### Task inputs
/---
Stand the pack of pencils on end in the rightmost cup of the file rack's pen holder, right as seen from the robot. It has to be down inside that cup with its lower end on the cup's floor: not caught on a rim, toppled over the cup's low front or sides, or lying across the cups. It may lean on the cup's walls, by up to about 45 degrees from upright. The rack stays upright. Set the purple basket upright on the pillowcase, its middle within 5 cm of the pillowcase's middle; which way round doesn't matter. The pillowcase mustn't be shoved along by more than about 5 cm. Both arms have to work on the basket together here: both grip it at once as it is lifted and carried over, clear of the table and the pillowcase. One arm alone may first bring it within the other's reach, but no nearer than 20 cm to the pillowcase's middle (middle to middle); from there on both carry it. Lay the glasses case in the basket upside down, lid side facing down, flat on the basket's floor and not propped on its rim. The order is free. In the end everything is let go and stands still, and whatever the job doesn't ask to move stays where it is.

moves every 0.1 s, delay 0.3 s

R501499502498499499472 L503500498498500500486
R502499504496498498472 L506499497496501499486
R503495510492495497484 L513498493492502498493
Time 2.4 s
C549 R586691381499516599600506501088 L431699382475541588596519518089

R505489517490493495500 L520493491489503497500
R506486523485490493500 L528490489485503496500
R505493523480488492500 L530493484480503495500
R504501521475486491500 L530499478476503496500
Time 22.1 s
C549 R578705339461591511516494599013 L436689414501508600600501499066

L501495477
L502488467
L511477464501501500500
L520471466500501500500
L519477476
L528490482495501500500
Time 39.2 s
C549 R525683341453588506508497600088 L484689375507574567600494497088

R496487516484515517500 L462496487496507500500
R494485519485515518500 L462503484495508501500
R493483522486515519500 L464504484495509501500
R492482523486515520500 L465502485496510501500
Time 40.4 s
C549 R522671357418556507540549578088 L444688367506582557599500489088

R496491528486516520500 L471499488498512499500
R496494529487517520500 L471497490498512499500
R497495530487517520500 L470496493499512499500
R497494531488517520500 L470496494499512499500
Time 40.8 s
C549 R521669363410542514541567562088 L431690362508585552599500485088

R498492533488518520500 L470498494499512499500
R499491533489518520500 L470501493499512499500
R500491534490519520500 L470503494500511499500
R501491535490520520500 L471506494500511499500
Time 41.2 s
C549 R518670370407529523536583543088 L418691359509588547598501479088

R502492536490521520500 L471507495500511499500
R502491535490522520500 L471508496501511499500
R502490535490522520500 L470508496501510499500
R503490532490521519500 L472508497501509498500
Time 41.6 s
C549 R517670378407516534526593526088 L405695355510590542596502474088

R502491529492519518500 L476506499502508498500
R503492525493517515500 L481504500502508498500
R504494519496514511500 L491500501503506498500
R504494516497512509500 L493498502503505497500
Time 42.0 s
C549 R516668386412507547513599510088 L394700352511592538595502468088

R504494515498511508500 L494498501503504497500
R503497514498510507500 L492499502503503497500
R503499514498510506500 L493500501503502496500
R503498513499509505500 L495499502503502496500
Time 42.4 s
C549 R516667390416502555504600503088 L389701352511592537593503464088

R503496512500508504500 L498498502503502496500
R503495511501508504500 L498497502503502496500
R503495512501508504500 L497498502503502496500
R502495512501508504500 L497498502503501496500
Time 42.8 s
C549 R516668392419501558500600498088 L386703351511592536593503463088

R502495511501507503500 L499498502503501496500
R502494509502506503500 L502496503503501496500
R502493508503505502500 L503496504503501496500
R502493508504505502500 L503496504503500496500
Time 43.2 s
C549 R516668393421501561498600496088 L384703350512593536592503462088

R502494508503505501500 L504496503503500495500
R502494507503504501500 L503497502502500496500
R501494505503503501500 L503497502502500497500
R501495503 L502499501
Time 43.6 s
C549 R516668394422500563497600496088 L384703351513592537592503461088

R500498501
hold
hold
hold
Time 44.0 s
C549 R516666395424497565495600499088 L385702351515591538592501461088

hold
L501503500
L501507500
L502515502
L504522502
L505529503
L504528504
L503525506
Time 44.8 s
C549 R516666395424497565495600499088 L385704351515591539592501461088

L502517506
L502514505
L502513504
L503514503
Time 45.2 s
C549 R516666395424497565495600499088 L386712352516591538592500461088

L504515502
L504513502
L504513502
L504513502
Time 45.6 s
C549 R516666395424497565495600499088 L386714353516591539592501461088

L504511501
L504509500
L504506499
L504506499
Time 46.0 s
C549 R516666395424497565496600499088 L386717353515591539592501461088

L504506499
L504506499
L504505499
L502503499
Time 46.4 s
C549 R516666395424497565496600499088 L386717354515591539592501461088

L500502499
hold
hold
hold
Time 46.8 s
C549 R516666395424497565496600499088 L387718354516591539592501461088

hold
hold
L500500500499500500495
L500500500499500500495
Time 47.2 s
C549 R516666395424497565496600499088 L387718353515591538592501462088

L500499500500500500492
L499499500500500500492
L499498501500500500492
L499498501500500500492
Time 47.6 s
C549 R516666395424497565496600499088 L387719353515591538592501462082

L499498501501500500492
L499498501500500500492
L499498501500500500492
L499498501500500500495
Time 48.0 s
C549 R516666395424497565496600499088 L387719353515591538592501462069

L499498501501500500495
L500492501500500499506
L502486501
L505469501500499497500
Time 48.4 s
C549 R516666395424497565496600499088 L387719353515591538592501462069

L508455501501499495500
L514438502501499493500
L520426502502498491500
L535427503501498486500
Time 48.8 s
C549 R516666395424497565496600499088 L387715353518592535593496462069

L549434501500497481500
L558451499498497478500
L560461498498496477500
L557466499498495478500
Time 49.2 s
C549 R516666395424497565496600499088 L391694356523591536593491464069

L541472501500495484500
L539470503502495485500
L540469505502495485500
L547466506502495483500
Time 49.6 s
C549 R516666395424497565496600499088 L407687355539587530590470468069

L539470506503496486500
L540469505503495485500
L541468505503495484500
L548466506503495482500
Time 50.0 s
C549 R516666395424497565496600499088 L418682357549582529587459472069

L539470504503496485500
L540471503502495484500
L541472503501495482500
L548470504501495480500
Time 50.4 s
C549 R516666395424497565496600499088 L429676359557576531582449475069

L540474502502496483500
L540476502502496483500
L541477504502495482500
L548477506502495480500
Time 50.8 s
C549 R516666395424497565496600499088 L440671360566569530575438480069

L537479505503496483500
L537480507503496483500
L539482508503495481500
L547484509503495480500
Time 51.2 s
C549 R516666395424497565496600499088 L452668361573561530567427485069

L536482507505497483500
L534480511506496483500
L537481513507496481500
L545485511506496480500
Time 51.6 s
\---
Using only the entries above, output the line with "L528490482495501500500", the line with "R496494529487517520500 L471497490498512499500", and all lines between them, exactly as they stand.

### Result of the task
L528490482495501500500
Time 39.2 s
C549 R525683341453588506508497600088 L484689375507574567600494497088

R496487516484515517500 L462496487496507500500
R494485519485515518500 L462503484495508501500
R493483522486515519500 L464504484495509501500
R492482523486515520500 L465502485496510501500
Time 40.4 s
C549 R522671357418556507540549578088 L444688367506582557599500489088

R496491528486516520500 L471499488498512499500
R496494529487517520500 L471497490498512499500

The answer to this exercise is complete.